Use of severity-adjusted length of stay to modify physician practice patterns.

Autor: Gross PA; Hackensack Medical Center, NJ 07601., Yost-Cataruozolo PE, DeMauro P, Passaglia L, Eason P, Hopkins B, Fiallo M, Wallenstein S, Levine J, Boscamp J
Jazyk: angličtina
Zdroj: Clinical performance and quality health care [Clin Perform Qual Health Care] 1993 Jan-Mar; Vol. 1 (1), pp. 23-8.
Abstrakt: Objective: To compare inpatient length of stay among physicians by testing a new method for severity adjusting length of stay.
Design: A retrospective validation study with prospective follow-up after an intervention.
Setting: A 531-bed community teaching hospital.
Patients: Three hundred randomly selected patients from the 30,861 patients discharged in 1990.
Intervention: A physician with a significantly prolonged severity-adjusted length of stay was counseled and then monitored for three months.
Results: The correlation between the number of comorbidities, complications, and manifestations of disease processes (CCMDPs) was R2 = 0.658, t = 23.96 (p = .001).
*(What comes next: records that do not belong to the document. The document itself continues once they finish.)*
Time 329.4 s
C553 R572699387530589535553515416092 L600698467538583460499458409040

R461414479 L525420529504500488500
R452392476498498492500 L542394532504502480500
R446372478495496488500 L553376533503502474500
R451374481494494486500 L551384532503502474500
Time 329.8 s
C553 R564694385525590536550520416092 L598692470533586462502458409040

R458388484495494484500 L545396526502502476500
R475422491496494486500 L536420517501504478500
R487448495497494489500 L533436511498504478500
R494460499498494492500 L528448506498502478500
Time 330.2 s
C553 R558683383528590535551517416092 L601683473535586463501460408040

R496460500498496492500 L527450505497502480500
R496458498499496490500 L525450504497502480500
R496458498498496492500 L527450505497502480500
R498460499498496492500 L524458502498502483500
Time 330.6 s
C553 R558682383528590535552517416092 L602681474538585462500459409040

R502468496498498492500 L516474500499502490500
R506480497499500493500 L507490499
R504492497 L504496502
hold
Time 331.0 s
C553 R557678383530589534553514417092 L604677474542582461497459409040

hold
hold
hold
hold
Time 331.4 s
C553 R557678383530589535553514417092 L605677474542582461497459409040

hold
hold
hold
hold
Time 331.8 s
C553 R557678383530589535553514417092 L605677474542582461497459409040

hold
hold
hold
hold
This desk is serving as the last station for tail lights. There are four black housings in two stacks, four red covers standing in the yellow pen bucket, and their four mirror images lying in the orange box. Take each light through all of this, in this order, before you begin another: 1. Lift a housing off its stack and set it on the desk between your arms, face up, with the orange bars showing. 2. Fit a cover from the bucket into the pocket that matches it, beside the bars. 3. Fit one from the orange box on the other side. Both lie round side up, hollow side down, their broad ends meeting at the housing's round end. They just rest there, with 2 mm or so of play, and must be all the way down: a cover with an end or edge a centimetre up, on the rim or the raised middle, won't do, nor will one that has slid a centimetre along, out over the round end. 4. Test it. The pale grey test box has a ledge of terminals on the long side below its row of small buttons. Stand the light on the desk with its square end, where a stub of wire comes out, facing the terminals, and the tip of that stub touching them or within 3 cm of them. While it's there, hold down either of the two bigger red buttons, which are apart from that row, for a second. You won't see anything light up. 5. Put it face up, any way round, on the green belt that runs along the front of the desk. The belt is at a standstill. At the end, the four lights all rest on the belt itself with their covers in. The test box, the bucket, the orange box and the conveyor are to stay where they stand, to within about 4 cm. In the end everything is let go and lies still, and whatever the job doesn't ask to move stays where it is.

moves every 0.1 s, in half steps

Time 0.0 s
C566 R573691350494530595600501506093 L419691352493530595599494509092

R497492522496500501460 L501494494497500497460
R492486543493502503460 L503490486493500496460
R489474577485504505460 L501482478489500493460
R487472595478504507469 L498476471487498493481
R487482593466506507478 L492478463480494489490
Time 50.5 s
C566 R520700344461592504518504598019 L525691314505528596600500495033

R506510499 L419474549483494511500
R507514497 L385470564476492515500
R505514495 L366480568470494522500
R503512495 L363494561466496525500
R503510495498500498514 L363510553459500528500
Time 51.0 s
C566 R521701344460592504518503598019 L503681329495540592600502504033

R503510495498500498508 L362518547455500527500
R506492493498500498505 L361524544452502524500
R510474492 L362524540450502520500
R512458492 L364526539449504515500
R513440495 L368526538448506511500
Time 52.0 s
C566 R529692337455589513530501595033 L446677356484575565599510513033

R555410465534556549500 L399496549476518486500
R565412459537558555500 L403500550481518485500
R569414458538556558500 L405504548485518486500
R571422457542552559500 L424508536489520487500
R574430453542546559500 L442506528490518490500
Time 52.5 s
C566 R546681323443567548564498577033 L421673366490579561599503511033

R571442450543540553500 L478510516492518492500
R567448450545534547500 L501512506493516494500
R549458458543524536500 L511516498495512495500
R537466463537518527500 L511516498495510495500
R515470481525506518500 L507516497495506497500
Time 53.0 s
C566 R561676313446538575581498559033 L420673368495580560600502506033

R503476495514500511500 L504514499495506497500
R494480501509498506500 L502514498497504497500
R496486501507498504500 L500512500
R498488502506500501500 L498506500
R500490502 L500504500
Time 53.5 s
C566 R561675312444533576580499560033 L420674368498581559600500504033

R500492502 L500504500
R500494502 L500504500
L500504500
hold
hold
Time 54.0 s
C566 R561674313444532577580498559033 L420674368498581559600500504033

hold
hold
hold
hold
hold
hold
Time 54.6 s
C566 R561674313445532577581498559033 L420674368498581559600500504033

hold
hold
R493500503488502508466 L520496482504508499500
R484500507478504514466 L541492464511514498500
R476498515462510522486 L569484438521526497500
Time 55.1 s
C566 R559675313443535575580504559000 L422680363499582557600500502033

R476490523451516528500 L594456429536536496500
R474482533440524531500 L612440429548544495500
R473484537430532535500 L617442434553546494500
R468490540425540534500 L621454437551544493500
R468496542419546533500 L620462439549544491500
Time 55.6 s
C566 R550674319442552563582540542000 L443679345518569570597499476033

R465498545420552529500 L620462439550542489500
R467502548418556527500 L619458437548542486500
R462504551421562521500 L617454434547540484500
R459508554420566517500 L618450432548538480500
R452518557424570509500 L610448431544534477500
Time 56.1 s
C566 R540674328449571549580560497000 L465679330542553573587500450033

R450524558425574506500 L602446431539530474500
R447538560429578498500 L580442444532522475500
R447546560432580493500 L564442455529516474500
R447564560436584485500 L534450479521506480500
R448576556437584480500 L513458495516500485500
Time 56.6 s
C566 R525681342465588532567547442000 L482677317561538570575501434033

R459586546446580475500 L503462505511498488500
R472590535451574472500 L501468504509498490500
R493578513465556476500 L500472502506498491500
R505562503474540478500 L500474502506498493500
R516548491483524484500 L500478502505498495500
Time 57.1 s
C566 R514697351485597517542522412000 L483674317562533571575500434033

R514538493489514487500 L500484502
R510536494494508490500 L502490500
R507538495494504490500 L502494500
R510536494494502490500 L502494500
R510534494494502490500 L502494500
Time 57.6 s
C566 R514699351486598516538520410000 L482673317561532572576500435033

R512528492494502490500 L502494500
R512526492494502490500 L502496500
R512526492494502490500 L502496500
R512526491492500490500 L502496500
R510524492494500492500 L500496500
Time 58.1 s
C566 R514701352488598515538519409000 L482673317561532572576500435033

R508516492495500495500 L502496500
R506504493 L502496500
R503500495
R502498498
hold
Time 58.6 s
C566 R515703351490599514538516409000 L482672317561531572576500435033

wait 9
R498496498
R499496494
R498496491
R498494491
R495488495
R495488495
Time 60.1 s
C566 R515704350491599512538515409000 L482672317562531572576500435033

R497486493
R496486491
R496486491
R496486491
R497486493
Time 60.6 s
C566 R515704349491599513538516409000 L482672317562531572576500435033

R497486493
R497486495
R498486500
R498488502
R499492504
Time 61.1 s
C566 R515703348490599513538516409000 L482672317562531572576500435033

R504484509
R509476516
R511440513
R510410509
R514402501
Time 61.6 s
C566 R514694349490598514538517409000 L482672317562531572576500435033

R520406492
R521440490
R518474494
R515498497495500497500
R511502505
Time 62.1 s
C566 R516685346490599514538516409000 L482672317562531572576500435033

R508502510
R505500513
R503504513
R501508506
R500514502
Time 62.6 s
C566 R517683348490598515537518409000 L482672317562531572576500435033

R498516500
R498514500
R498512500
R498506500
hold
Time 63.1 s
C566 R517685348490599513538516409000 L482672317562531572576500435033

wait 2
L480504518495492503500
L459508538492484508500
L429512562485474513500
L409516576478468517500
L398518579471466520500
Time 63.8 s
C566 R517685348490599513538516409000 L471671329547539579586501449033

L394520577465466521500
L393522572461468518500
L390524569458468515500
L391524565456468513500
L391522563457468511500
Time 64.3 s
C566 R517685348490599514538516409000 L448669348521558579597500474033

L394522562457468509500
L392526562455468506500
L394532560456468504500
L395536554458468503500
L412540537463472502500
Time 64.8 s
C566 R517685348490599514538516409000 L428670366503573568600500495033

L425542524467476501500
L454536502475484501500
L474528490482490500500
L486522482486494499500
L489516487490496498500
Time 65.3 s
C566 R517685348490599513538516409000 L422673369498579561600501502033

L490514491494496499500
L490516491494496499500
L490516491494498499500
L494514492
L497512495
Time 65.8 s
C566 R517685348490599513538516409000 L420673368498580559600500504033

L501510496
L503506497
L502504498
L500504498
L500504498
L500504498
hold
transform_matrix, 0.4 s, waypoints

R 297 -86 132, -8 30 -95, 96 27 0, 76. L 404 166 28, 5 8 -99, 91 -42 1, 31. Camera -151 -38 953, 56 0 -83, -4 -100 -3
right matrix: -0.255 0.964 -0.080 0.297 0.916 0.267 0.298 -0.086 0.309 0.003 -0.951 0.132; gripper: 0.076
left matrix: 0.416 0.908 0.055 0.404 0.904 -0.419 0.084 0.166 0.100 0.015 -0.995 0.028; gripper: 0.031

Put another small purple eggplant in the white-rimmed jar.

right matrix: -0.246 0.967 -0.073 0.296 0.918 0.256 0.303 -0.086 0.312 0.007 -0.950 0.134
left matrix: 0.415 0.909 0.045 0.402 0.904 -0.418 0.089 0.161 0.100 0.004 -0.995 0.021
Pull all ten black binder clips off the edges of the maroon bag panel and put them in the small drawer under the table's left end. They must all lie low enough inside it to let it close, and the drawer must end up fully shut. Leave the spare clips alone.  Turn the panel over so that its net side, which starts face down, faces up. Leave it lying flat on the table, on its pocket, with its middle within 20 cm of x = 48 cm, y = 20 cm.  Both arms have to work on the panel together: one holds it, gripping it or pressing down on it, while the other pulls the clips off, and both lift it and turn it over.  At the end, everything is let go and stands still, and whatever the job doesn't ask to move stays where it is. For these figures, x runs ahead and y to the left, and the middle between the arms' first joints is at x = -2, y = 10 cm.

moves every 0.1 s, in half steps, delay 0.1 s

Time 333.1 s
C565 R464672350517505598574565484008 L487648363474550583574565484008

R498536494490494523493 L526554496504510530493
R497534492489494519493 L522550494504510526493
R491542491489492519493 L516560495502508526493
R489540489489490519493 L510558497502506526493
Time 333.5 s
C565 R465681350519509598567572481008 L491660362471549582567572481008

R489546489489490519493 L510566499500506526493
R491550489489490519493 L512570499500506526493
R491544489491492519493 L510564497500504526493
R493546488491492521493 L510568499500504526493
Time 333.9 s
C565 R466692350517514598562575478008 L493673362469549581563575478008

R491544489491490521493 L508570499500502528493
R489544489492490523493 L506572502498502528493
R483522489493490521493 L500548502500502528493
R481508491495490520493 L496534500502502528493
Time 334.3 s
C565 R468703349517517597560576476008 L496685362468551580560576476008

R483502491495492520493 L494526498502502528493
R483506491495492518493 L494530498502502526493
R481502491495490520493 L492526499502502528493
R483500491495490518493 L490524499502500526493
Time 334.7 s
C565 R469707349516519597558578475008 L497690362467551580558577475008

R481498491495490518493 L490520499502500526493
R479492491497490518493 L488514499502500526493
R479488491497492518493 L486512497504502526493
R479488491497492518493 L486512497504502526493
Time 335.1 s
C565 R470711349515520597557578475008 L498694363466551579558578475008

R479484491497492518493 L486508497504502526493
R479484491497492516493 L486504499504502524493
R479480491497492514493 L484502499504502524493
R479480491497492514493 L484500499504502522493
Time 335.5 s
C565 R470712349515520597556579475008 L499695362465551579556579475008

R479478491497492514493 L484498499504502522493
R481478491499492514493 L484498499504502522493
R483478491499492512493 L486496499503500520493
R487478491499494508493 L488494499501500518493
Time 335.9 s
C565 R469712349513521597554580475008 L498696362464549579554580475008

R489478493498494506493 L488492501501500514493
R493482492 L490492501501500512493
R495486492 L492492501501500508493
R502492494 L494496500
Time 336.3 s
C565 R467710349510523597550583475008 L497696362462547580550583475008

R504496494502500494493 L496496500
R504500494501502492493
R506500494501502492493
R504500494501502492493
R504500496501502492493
One physician had an unusually high severity-adjusted length of stay, but lowered it after he was counseled and monitored for three months.
Conclusions: The number of CCMDPs recorded on the hospital discharge abstract can be used as a severity index to adjust a patient's length of stay for illness severity. Using linear regression analysis, a picture of the severity-adjusted length of stay can be derived for physicians. Through counseling and monitoring, individual physicians' lengths of stay patterns may be reduced.